Simply set LXD’s ipv6.address to a subnet within your system’s subnet and set ipv6.nat=false
IPv6 doesn’t support prefixes larger than (subnets smaller than) /64 with stateless auto configuration (SLAAC), so you need to manually configure IPv6 in each container (unique address; netmask and gateway same as lxd) or set ipv6.dhcp.stateful=true on the LXD network and use a dhcpv6 client inside the instance.
As a suggestion for the development of LXD, I think work should be done to support smaller subnets, because most VPS’s come with a /64 prefix. In fact it would be cool if the lxd init script could auto detect the system’s ipv6 and ask if you want to use a portion of it.

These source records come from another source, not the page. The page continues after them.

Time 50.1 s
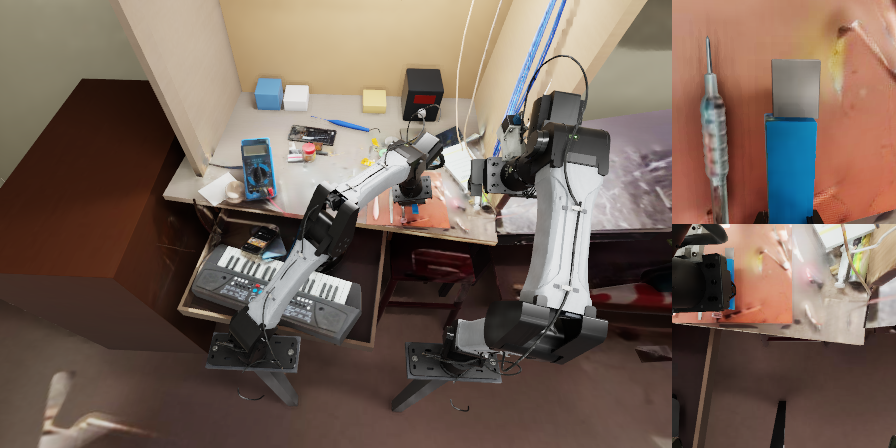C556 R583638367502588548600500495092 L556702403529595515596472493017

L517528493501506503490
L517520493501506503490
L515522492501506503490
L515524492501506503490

Normal IPv6 allocation uses SLAAC which relies on EUI64 to compute an IPv6 address from your MAC address. This method cannot work with subnets smaller than a /64 as there simply isn’t enough bits left to encode the address through EUI64 (which as the name implies, will encode a mac address within 64bit of IPv6 address).

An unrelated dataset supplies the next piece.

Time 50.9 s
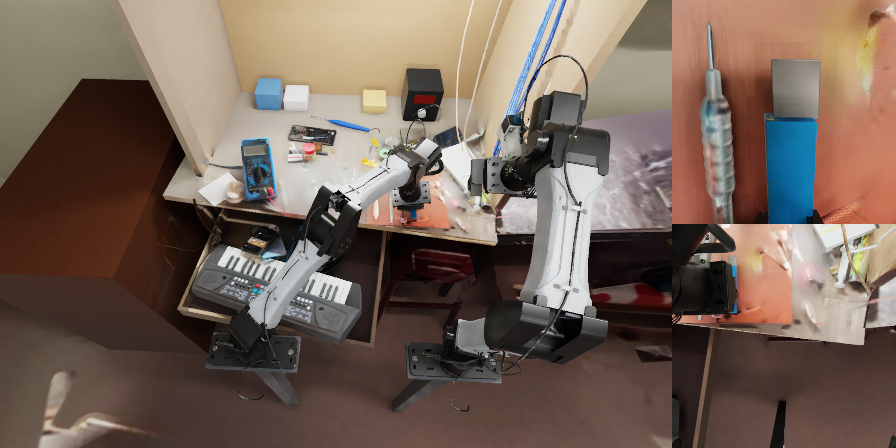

Smaller subnets should be fine if you turn on stateful DHCPv6 as dnsmasq will then operate normal DHCP rather than rely on EUI64, but doing that will/may require changes to the network config inside each container you create so they perform full stateful DHCPv6.
It’s also worth noting that the IPv6 allocation RFC (rfc6177) specifies an allocation of /56 to end users or /48 for larger sites.
Providers giving you a single /64 (not even routed separately from the /64 for the physical host) are not following the recommended allocation for IPv6 subnets to customers.
You can also normally reconfigure your hosts external interface to have a single IP in that single /64 block but configure the single address as a /128 address, then you can use the rest of the /64 on the lxdbr0 network, with stateless slaac rather than needing to use ipv6.dhcp.stateful=true
This has been done a couple of times on this forum with Hetzner as they route the /64 subnet direct to the host without needing an NDP response from the host for each IP.
This is where it really helps to have an ISP/Host that is following IPv6 deployment recommendations, and providing an option to route addition subnet(s) to you host machine. Then your host can act as a router and you can then allocate the additional subnets to LXD’s network. That way there’s no need for messing about with proxy NDP (this is where you tell the host to artificially reply to NDP enquiries for a particular IP on a particular external interface that is not actually bound on the LXD host).
Proxy NDP can be used to ‘advertise’ specific IPs that LXD is using on its internal network to the wider external network when the ISP only provides a single /64 subnet at L2 to the host. This allows traffic for those IP to arrive at the LXD host’s external interface, at which point if the LXD host has the correct routes locally it will then route the packets into the LXD network as normal.
We provide a routed NIC type that will allow this occur. However because Linux’s proxy NDP support only allows single IPs to be advertised, rather than an entire subnet, the routed NIC doesn’t support SLAAC/DHCPv6, and IPs must be statically allocated in LXD and configured inside the container.
See
The other alternative is to run a separate daemon, something like ndppd which can be configured to artificially respond to all NDP queries for a particular subnet:
I suppose if docker uses a single IP per container and adds a static route to the host, then you could also use proxy NDP on the lxdbr0 to advertise the addition single IPs to the lxdbr0. Its a bit of a faff though and having multiple /64 subnets would be a lot easier.